By .(JavaScript must be enabled to view this email address) on February 20, 2015

What is Peer Mediation?

Mediationis a way of helping individuals or groups resolve conflicts by talking with each other instead of fighting or walking away.

A peer mediator (or a team of peer mediators) works with individuals or groups who are in conflict.  The peer mediator is trained to listen and to help resolve the conflict.  The peer mediator does not tell the people what to do.  The peer mediator has no power to enforce a solution, and the peer mediator must never take sides.

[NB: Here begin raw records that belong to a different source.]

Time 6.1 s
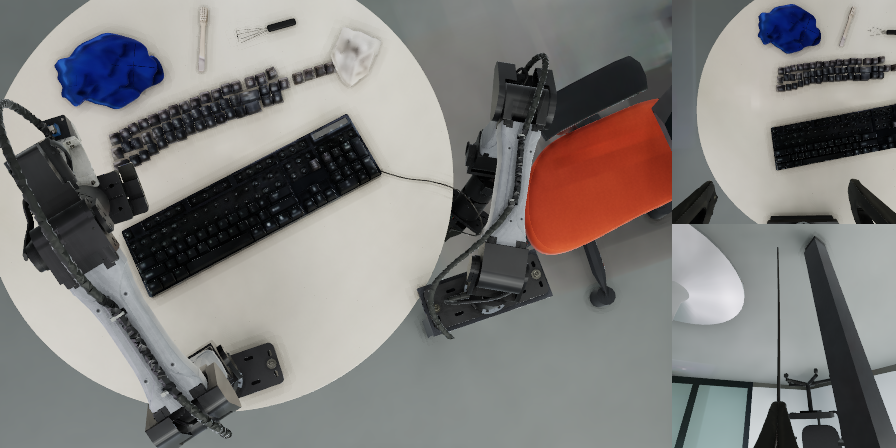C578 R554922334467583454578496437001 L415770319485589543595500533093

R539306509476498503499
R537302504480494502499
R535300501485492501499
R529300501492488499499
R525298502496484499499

The goal of mediation is to help people in the conflict create a solution that works for both of them – a win/win solution – even if they both have to compromise a little bit on what they want.

Mediation Session #1

Goals:

  • Students will learn the importance of note-taking and reflective listening.
  • Students will learn how to take notes.

Overview:

Note Taking and Reflective Listening - Demonstration

Brainstorm – Why take notes / What is important to note?

Practice in Pairs

Game – President

Activities:

  • Demonstration of Note Taking and Reflective Listening: Working with a co-teacher or a student you have prepared in advance, demonstrate note taking by asking for a story – about what happened last weekend, or another event/idea, and taking simple, shorthand notes. Repeat back the story, to show that you have gotten all the details correct.
  • Brainstorm: Why take notes?  Why is it important to repeat back what you have heard? Show the students your notes and ask how you were able to repeat the whole story by just having down a few simple notes. Brainstorm important things to note and what things can be left off.  Important things to have down could include:

Names       

Times

One or two word descriptions of important issues

Feelings – how parties feel about one another and any conflicts 

 Needs – a party suggests something needed from the other party.

Offers – a party suggests, even in passing, that they would be willing to do to resolve the conflict.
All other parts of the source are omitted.